Although the modification of the underlying obligation on the note could not be characterized as an "accord and satisfaction” since the claim was undisputed and liquidated (see, Merrill Lynch Realty/Carll Burr, Inc. v Skinner, 63 NY2d 590, 596; Ross v Mail Order Merchandising, 128 AD2d 514; Ber v Johnson, 163 AD2d 817), there still remains an issue of fact as to whether the terms of the note were modified with new consideration, i.e., by the payment of the debt or part of it before it was due (see, 3 Williston, Contracts § 7:27, at 495-499 [4th ed 1991]; Restatement [Second] of Contracts § 73, comment c, illustration 7). The plaintiffs assert that there was no consideration to support a modification of the terms of the note, as Lawrence Dyckman could have elected to accelerate the loan balance and declare the entire principal balance of the note due and payable in the event of a default. However, Lawrence Dyckman, by his own admission, did not do so until he filed his verified complaint. The alleged $7,500 payment was made prior to the filing of the complaint, and at a time when the defendant was not in default on the note payments. Therefore, any alleged modification of the note was supported by consideration (cf., Matter of King Metal Prods. v Workmen’s Compensation Bd., 20 AD2d 565). Hence, as a matter of law, General Obligations Law § 5-1103, which requires, in "the absence of consideration”, a writing "signed by the party against whom it is sought to enforce the change” for a valid modification of a contract, does not apply to this case.
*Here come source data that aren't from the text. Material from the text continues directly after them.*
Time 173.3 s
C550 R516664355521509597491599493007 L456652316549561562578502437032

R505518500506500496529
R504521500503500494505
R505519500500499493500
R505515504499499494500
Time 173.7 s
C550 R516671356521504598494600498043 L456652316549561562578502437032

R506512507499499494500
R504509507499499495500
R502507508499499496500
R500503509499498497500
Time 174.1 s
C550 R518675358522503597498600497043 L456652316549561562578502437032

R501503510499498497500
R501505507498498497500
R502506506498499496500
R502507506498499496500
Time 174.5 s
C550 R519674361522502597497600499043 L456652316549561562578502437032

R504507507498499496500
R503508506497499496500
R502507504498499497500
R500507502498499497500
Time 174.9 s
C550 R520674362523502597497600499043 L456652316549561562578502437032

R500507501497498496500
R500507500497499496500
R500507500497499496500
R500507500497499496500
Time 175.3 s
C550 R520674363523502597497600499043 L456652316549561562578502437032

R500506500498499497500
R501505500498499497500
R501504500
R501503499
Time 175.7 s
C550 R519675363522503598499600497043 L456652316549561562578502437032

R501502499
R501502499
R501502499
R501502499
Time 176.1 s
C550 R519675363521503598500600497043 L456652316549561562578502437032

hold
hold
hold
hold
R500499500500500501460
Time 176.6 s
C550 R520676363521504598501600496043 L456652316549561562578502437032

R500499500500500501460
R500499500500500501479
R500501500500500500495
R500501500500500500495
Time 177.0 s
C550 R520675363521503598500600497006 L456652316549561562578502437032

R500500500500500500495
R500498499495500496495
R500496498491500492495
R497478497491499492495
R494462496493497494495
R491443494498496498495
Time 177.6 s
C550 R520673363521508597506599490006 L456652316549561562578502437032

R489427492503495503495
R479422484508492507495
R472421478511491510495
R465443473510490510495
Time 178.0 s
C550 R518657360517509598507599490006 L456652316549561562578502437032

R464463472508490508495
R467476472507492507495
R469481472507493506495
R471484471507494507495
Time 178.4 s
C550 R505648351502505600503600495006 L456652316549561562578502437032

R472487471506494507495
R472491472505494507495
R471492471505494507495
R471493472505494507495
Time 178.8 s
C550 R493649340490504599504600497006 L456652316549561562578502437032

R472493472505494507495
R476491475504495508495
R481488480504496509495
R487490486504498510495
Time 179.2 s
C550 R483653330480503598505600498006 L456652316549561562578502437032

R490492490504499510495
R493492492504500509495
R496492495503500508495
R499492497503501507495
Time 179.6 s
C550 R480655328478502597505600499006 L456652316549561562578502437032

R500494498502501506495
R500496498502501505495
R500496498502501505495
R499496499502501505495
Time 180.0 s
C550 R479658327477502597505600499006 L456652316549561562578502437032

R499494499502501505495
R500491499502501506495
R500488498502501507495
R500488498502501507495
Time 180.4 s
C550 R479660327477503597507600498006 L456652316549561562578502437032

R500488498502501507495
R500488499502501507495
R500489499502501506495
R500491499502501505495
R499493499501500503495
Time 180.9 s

The only legal significance of a filed UCC-3 statement is that it "reflects the termination of the security interest itself and, ipso facto, the effectiveness of the financing statement filed to perfect such security interest” (Bowmar, Secured Transactions in New York § 6.11, at 174). In any event, the Supreme Court improperly determined that the signature of the plaintiff Lawrence Dyckman on the UCC-3 termination statement was a forgery, as a handwriting comparison under CPLR 4536 is not appropriate on a motion for summary judgment, but, rather, gives rise to an issue of fact (see, Felt v Olson, 51 NY2d 977, 979; People v Hoffman, 111 AD2d 411; Matter of Thomas v Coughlin, 145 AD2d 695, 696). Sullivan, J. P., Rosenblatt, Miller and Ritter, JJ., concur.